Zgodzili się i polecieli za Tendorem, który, jak się okazuje - umiał bardzo dobrze latać. Tym bardziej byli chętni na tę wyprawę, gdyż według radaru jeszcze bardziej zbliżali się do Smoczej Kuli. Nameczanin znów musiał dźwigać Sirę, czego już miał powoli dość.
- Naucz się w końcu latać - mruknął jej zniecierpliwiony do ucha.
" To niemożliwe! - myślał po drodze Vegeta. " Przecież osobiście zabiłem demona Mieczem Dobra!
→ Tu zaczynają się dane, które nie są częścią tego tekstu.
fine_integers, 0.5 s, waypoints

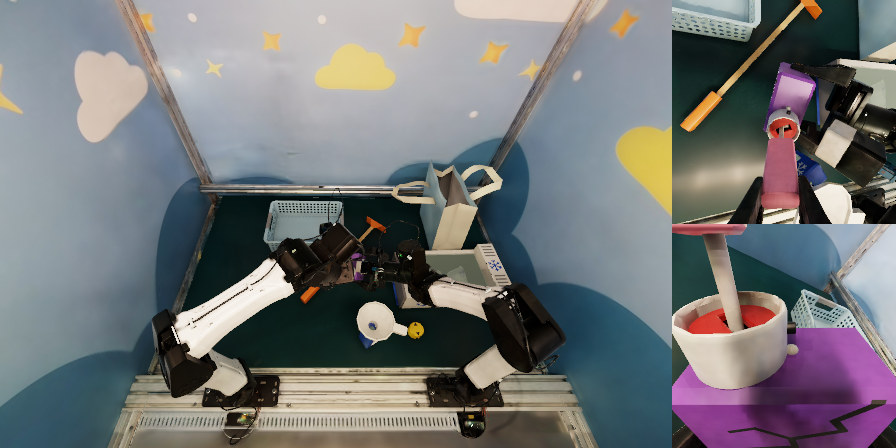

Widziałem, jak spadł po moim ciosie i skręcił kark, a potem lawa się zatrzymała, zgodnie z jego przepowiednią! Poświęciłem własnego syna w całej tej walce, a teraz ma się okazać, że ten demon nadal istnieje? Dlaczego tak strasznie muszę płacić za jeden głupi błąd i to nie z mojej popełniony winy?!
W międzyczasie dolecieli do jaskini, gdzie mieszkał Tendor. Stanęli przed wejściem i ujrzeli ciemną przestrzeń, ponurą i tak niemiłą, że nikt o zdrowych zmysłach by sam tam nie wszedł. Tendor zaprosił ich do środka ruchem ręki i spokojnie zagłębił się w tę czeluść. Piccolo powoli poszedł za nim, tym bardziej, że Kula była podobno w tej grocie. Vegeta był tuż zaraz za nim, z tyłu postępowała Sira, która bardzo chciała jak najszybciej znaleźć się w bezpiecznym, jasno oświetlonym miejscu. Na razie czekała ją jednak wielka i nieprzyjemna grota...
Weszli i stanęli w rzędzie, rozglądając się wokoło.
- To moje królestwo - odezwał się cicho Tendor. - Nie jest może najpiękniejsze, ale...
Nie słuchali go wcale. Naprzeciw nich, tuż przy tym, co Tendor nazwał łóżkiem, na niewielkiej skałce, przypominającej stolik sypialny, leżała sobie spokojnie Smocza Kula z czterema gwiazdkami...
- Jak wam się to podoba? - zakończył prezentację Tendor i czekał na opinie gości.
- Piękne - odezwał się Piccolo. - Słuchaj, skąd masz tę kulę przy łóżku?
- A to? Znalazłem to kiedyś i od tej pory trzymam sobie jako ozdobę. Mnie też się podoba...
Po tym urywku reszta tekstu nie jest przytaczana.